Para um, cada pessoa com quem falei sobre Robbie apontou duas coisas: sua vontade de tentar qualquer coisa e sua incrível capacidade de ser boa em tudo. Um par de anos atrás, quando ainda havia oito pessoas que vivia naquela casa em Londres, Robbie fez uma regra: Ninguém podia entrar a menos que obtivesse uma tatuagem da casa. Então, eles encontraram um artista chamado Pedro com uma loja nas proximidades, e um dia, enquanto Pedro foi tatuar Ackerley, Robbie pediu para ir lá. “Eu tenho um pouco de fascinação mórbida com agulhas”, diz ela. “Há já alguns casos, quando eu colocava piercings.” Pedro, eventualmente, entregou a arma, Ackerley cedeu, e, bem, ela ficou viciada. Como um presente envoltório após Tarzan, Sophia – sua melhor amiga/colega de casa/ parceira de negócios – lhe comprou uma arma de tatuagem no eBay, e em breve, entre as cenas, enquanto gravava Esquadrão Suicida, diz Robbie, “as pessoas que entravam em meu trailer: ‘Ei, Margs – posso fazer uma tatuagem?’ “Claro – sente-se no chão!'” ela até deu a Delevingne algo que ela apelidou de “toemojis”-Cinco emojis na sola dos pés. “E, em seguida, todos nós decidimos tatuar Squad, David Ayer incluído”, diz Robbie. Agora, ela viaja com seu kit de tatuagem em todos os lugares que ela vai.

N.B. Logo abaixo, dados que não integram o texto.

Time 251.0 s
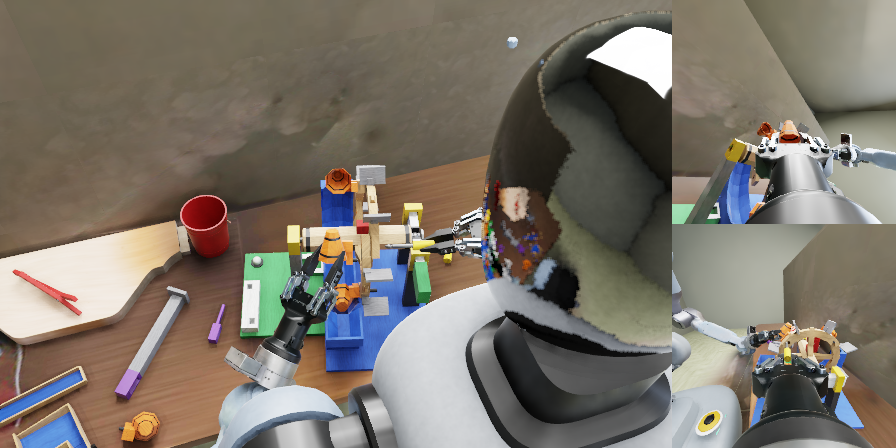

Nós dirigimos até a sua suíte do hotel, onde Sophia estava trabalhando duro em LuckyChap, e em pouco tempo Robbie criou seu empório de tatuagem na mesa da sala de jantar. The Rolling Stones tocando estridente de um laptop, e ela está me dando a minha primeira tatuagem. Nós tínhamos discutido mais cedo, em teoria, e se estabeleceu no númro cinco romano (V), porque meu aniversário é 05 de maio e o V representa o meu sobrenome. E, bem, por que não, qualquer coisa para uma história, não? Ela esboçou algumas ideias no meu notebook, e depois no meu braço, e em seguida, depois de alguns falsos começos, em questão de minutos, ele é feito. Eu amo isso, eu digo. “Eu estou tão feliz”, diz ela. De repente, Sophia grita: “Oh, meu Deus! Olhem para a lua!” E ambos saltamos para cima e nos juntamos a ela nas portas de vidro deslizantes. Nós três olhamos em silêncio por um momento na maior e mais brilhante lua que qualquer um de nós já viu. E então Margot Robbie, cuja própria estrela está muito brilhante agora, diz, “A lua está brilhando. Literalmente. Estamos ouvindo os Rolling Stones. E eu lhe dei uma tatuagem. Tão perfeitamente Hollywood!”